3) If you already know that your student will be unable to attend several classes during the co-op year, you probably should not join a co-op. Many classes need regular attendance in order for the student to keep on task with the other students. We do understand that illnesses and emergencies happen, but you should plan to have your student attend every class possible. If you know already that your family will miss a lot of co-op classes due to illnesses or other obligations, then you probably should not join.
4) If you are looking for a co-op that will be a substitute for work that should be done at home, you should not join a co-op. Our classes are meant to only be a supplement to what you are teaching at home. Also, we meet only once a week which is not sufficient time to replace what the government expects you to teach at home during the whole week. Ultimately, you are responsible for your children's education because the bulk of their education is completed at home over several days each week.
5) If your child does not do well in a group setting or could not learn well in a classroom environment, he/she will probably not do well in a co-op setting. While our class sizes are generally small, our co-op is set up very much like a typical classroom. We have TVs, tables and chairs, whiteboards, change classes, have a specific schedule, etc. We also expect courteous classroom behavior. We also group the students by grade/age.
6) If your child is undergoing obedient issues or has social or behavioral problems, this is not a good time to join a co-op. Instead, take this time to focus on character development before putting him/her in a situation for which he/she may not yet be ready. This applies to children of all ages.
7) If you are joining a co-op for strictly socialization reasons, you may find co-op classes too academic.

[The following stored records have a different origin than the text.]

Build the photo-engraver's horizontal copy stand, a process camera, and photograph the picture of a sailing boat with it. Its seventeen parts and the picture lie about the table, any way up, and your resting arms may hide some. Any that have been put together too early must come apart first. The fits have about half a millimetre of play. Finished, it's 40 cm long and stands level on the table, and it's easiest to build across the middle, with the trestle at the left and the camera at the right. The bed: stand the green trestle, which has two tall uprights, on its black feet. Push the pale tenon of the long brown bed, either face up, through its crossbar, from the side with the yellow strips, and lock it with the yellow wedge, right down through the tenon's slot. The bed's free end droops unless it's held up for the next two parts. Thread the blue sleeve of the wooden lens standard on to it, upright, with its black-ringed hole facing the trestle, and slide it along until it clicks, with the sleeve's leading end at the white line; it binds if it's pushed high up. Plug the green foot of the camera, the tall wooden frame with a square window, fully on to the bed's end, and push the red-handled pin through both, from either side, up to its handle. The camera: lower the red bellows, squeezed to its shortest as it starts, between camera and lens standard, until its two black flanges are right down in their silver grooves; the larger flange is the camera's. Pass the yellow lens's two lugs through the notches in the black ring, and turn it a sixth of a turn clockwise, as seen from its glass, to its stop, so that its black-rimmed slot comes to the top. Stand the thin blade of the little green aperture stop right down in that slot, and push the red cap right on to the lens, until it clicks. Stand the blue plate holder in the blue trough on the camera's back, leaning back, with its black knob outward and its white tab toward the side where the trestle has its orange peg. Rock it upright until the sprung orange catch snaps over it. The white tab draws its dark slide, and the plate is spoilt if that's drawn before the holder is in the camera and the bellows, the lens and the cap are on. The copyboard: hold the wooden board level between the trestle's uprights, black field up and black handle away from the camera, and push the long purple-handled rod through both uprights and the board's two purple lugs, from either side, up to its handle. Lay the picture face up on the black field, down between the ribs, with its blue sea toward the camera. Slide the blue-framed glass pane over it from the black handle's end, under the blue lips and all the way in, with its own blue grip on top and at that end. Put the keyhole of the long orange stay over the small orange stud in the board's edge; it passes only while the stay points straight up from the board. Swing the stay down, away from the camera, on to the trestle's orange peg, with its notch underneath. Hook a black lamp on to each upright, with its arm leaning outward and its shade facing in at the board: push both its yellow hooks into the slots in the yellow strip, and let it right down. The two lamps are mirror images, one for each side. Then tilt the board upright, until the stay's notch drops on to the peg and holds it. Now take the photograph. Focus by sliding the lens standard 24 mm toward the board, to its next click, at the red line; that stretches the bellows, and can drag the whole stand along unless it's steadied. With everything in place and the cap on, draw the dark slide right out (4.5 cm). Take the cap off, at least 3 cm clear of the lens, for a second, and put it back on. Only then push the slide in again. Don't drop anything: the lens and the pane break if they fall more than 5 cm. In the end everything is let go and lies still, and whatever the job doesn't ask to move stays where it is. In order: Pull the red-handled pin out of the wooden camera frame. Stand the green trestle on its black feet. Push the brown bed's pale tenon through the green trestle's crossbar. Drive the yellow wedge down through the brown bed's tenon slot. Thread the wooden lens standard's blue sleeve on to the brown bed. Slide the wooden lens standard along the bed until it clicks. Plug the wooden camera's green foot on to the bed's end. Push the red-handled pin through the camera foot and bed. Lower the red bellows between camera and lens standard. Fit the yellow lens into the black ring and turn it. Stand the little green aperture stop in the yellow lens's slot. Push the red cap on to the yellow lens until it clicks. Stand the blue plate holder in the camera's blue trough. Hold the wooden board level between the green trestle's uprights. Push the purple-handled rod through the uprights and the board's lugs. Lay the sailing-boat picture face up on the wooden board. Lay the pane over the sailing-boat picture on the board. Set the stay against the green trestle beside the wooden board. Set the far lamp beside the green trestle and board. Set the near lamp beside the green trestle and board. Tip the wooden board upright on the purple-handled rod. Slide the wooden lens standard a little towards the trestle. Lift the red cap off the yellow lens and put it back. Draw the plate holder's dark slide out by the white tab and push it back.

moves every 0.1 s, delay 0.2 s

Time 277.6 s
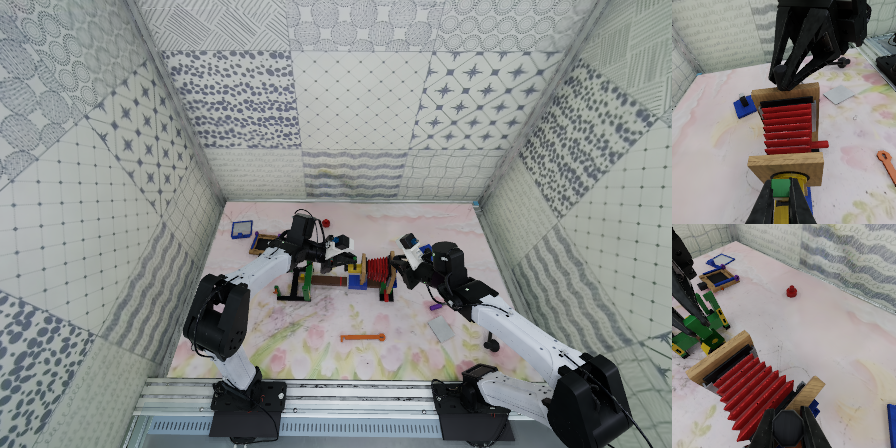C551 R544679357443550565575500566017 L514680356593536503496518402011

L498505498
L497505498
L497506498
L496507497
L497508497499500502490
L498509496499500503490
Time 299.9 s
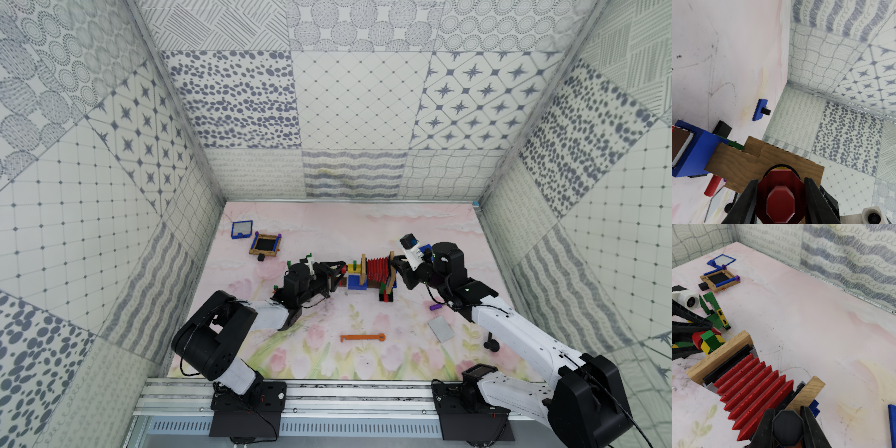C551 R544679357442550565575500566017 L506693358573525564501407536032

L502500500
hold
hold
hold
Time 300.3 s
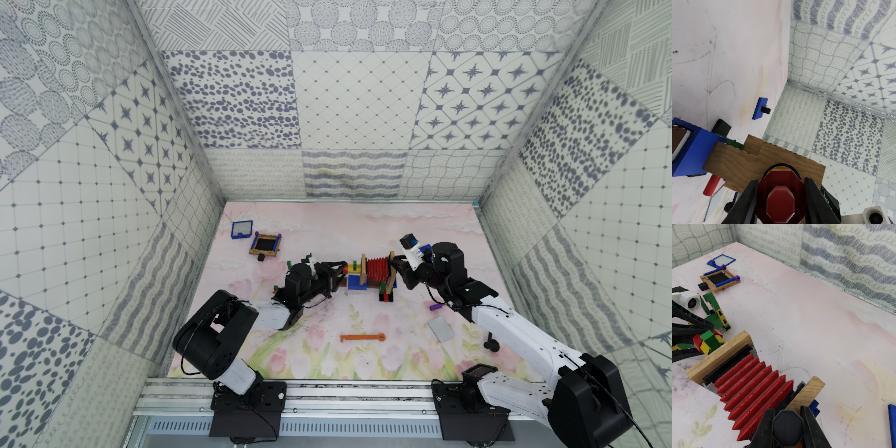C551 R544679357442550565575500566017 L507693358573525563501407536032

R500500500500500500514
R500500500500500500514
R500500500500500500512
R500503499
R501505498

Some co-op classes require the purchase of textbooks and/or supplies and also have work assigned to do at home each week.
8) Similarly, if you are joining a co-op so your student can earn credits and take rigorous, college preparatory classes, you may the co-op classes to be unchallenging. Our co-op does not assign credits, nor do we meet often enough to complete a high school level textbook. Our classes are meant to supplement.